MATLAB: Find repeated expression in array of strings, return logical.

logical indexingregexp

I have data of the type
looking_for = ["apple", "melon"]
in
my_data = ["The apple is red", "The bee was yellow", "I am eating a melon", "The melon is sweet"]
with
timing = [2.5, 5, 10, 18]
I want to find when a regular expression was repeated consecutively and then return a logical index that pertains to the first observation of the repetition.
My approach:
1) Find out if the string contains one of the regular expression in looking_for, e.g. melon. I solve this using
idx = cellfun(@(x)( ~isempty(x) ), regexp(my_data, "apple"));
2) Then i transpose and multiply my indexing with the timing to get the relevant timings & remove the zeros (not shown here)
apple_timing = transpose(idx).*timing;
Which would give me a cell called apple_timing with a value of 2.5, which is exactly what I want.
I would like a bit of code that returns a variable called repeat_timing.

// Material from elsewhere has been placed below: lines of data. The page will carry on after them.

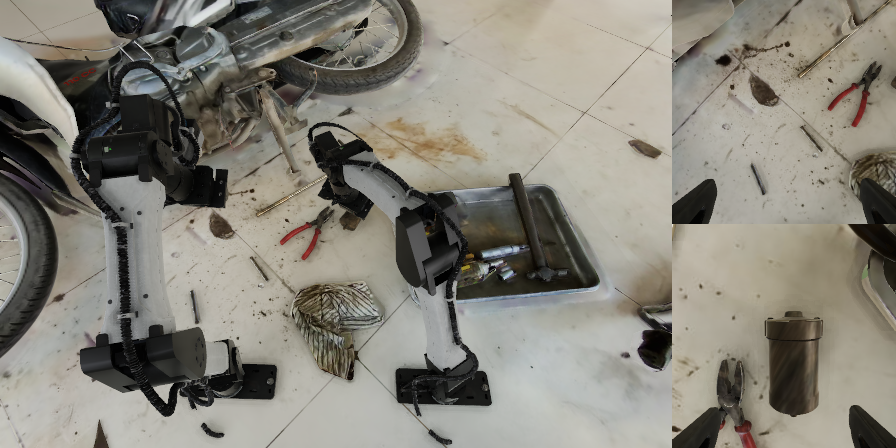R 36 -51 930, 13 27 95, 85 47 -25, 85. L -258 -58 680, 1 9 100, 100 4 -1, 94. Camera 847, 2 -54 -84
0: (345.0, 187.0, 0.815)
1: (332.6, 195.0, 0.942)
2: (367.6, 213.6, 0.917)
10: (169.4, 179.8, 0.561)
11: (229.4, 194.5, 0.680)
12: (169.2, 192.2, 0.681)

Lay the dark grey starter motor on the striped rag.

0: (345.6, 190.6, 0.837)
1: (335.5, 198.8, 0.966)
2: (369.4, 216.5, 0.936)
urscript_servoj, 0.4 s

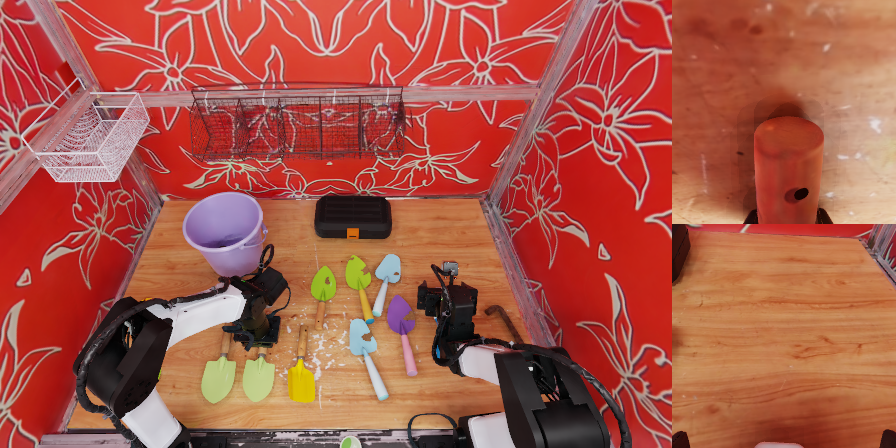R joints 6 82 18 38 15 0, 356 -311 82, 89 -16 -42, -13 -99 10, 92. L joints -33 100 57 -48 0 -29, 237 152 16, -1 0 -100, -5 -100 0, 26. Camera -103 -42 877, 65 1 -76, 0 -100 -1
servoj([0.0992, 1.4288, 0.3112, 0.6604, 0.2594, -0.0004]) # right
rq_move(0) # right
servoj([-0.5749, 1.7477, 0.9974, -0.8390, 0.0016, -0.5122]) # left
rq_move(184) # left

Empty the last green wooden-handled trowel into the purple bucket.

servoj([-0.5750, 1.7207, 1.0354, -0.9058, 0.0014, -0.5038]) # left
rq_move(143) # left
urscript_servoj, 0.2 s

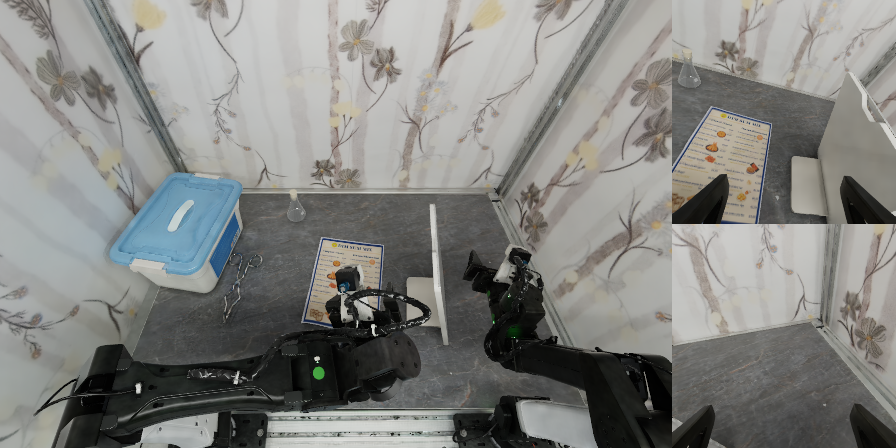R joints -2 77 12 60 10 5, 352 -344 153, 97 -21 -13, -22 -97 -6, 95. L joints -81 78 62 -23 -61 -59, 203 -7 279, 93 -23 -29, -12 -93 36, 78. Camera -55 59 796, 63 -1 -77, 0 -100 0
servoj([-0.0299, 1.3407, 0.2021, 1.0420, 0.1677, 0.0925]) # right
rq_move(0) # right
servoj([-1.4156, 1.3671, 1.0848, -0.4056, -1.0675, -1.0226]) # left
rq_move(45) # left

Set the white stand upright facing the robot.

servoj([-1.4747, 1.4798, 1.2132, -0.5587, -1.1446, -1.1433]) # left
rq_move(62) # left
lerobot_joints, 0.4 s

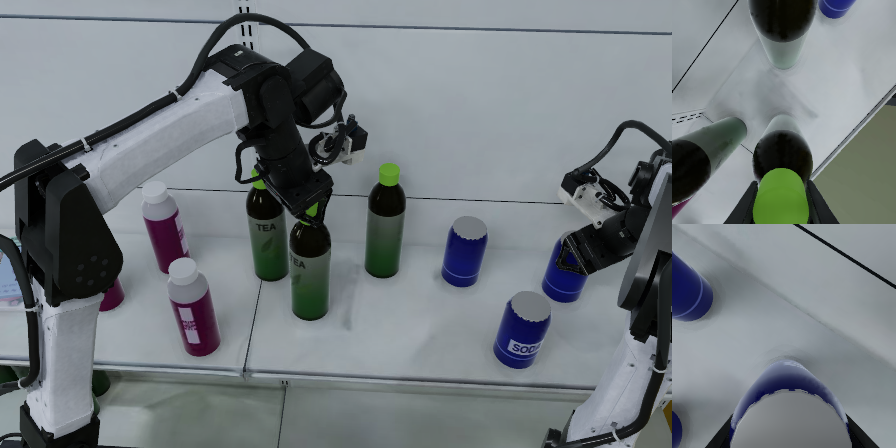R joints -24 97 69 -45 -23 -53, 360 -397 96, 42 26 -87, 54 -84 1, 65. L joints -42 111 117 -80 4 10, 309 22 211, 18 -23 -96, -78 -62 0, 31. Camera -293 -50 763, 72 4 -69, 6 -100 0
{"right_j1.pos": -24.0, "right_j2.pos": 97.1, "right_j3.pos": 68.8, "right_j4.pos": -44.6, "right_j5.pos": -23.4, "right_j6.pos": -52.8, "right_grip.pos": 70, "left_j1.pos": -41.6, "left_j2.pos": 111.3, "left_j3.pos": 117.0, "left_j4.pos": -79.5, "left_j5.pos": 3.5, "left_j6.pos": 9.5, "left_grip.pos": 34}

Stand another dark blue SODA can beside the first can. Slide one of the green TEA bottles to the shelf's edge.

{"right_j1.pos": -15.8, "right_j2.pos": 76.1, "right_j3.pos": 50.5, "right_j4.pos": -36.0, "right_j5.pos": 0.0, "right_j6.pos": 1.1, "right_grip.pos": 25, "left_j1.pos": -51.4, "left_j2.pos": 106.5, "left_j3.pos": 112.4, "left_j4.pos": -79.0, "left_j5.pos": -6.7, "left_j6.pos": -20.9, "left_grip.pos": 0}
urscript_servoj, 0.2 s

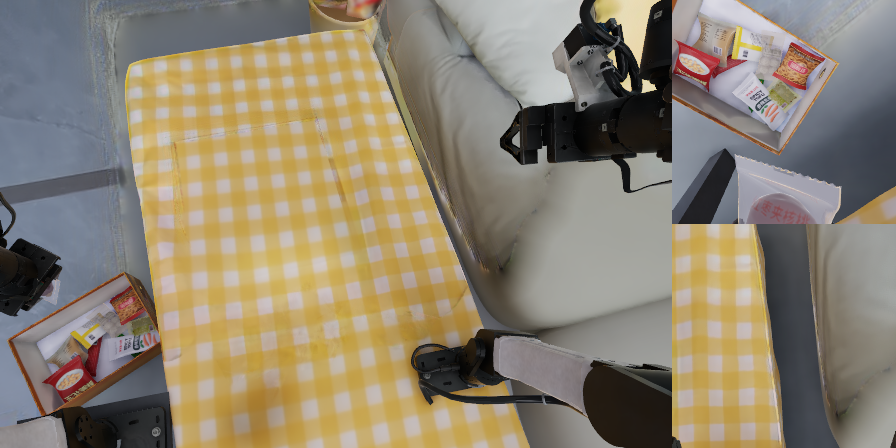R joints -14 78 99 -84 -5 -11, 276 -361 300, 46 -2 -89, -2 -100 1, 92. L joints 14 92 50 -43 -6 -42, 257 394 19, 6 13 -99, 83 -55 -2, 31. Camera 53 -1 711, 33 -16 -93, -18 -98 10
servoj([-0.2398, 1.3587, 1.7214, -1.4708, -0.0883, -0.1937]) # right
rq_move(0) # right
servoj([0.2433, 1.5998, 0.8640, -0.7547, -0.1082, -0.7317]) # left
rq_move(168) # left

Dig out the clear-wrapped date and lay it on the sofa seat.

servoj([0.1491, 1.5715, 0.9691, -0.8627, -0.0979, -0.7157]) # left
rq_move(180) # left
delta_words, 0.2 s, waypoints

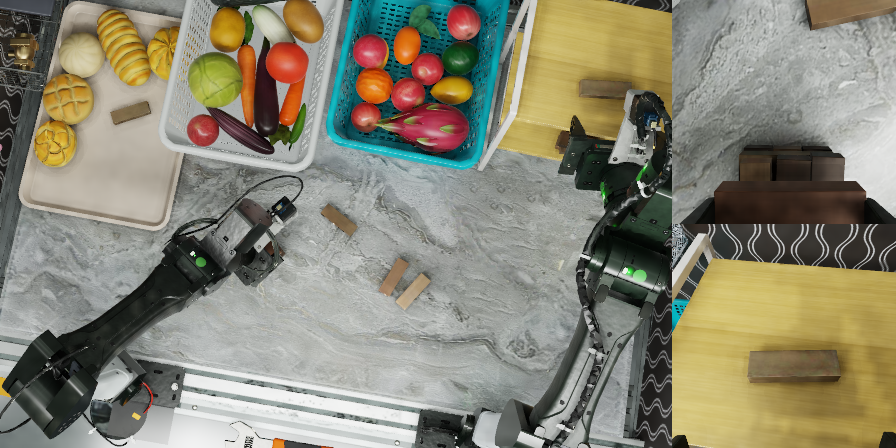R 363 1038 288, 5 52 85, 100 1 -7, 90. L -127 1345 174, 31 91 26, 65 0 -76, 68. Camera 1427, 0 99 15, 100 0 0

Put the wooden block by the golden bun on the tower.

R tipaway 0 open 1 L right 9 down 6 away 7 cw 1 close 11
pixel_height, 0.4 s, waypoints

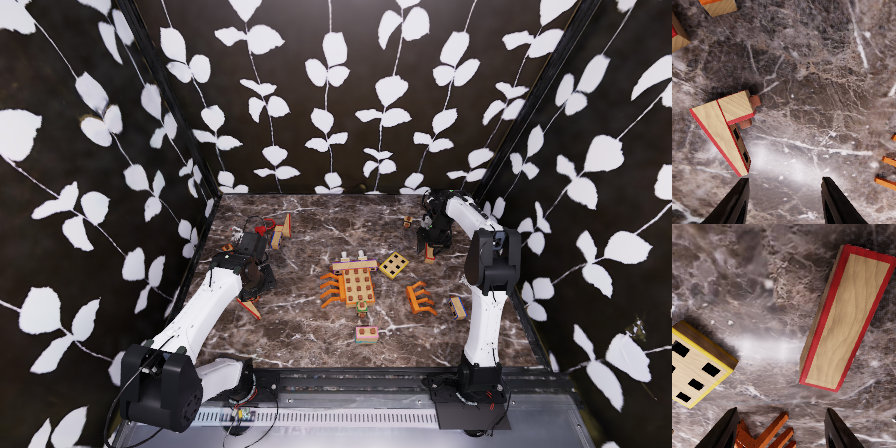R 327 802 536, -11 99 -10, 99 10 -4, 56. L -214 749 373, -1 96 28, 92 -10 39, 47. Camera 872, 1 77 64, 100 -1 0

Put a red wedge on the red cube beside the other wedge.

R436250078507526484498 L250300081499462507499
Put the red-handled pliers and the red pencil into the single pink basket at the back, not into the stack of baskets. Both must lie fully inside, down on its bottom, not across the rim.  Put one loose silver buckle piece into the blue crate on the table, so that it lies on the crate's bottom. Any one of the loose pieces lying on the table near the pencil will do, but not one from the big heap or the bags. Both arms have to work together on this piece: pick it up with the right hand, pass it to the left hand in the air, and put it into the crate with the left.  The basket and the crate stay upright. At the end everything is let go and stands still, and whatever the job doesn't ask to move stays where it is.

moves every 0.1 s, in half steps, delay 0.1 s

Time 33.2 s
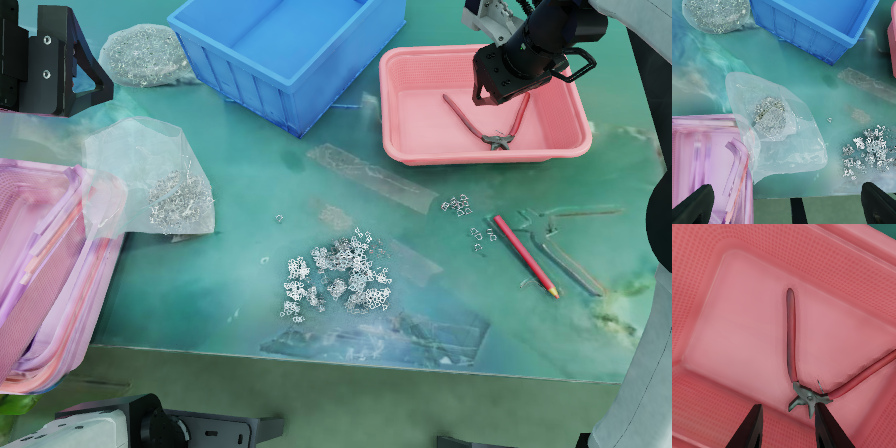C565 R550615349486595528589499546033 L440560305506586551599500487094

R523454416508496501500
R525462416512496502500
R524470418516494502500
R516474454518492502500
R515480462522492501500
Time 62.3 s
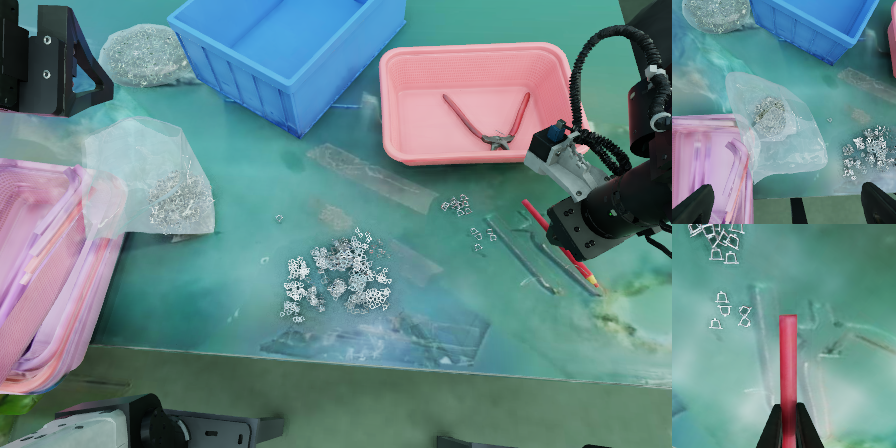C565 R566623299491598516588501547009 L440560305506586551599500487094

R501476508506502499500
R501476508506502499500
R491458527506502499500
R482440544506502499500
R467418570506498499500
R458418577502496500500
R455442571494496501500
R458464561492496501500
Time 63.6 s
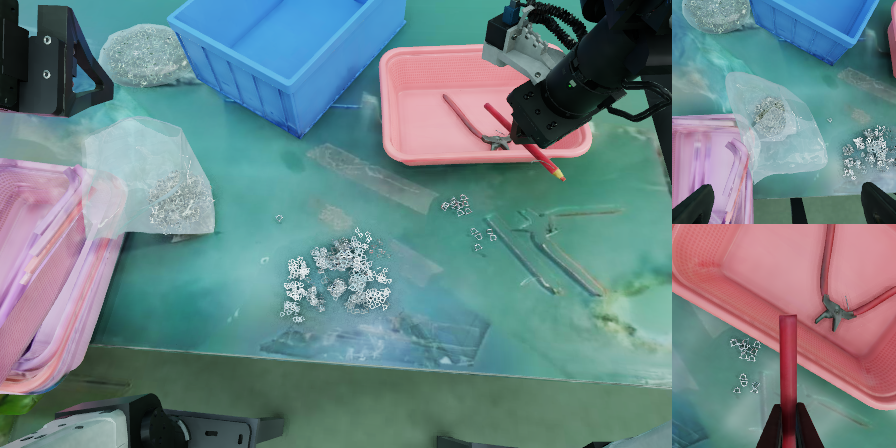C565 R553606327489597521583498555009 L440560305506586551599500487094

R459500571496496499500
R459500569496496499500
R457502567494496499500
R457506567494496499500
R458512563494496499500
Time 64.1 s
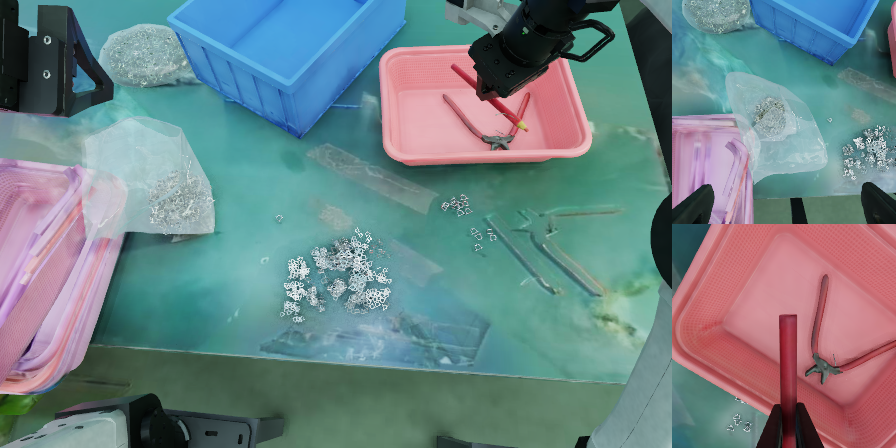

In the case of the melon, this would return 18 – the first observed consecutive repeat of the regular expression melon.

Best Answer

Here is one solution based around cumsum:
% Data:
LF = {'apple', 'melon'};
MD = {'The apple is red','The bee was yellow','I am eating a melon','The melon is sweet'};
TV = [2.5, 5, 10, 18];
% Locate patterns:
fun = @(p)~cellfun('isempty',strfind(MD,p));
BM = cell2mat(cellfun(fun,LF(:),'uni',0));
CS = cumsum(BM,2);
You can use this to identify the first, second, third, etc. times that a pattern occurs, and find the related timing value:
>> [R1,C1] = find(CS==1 & BM); % First occurrence.
>> LF{R1}
ans = apple
ans = melon
>> TV(C1)
ans =
2.5000 10.0000
>> [R2,C2] = find(CS==2 & BM); % Second occurrence.
>> LF{R2}
ans = melon
>> TV(C2)
ans = 18
You can easily automate this for an arbitrary number of matches, here I locate the first, second, and third occurrences (of which there are none in your sample data):
baz = @(n)find(CS==n & BM);
[row,col] = arrayfun(baz,1:3,'uni',0);
typ = cellfun(@(r)LF(r),row,'uni',0);
val = cellfun(@(c)TV(c),col,'uni',0);
giving:
>> typ{:}
ans =
'apple'
'melon'
ans =
'melon'
ans = {}
>> val{:}
ans =
2.5000 10.0000
ans = 18
ans = []
>>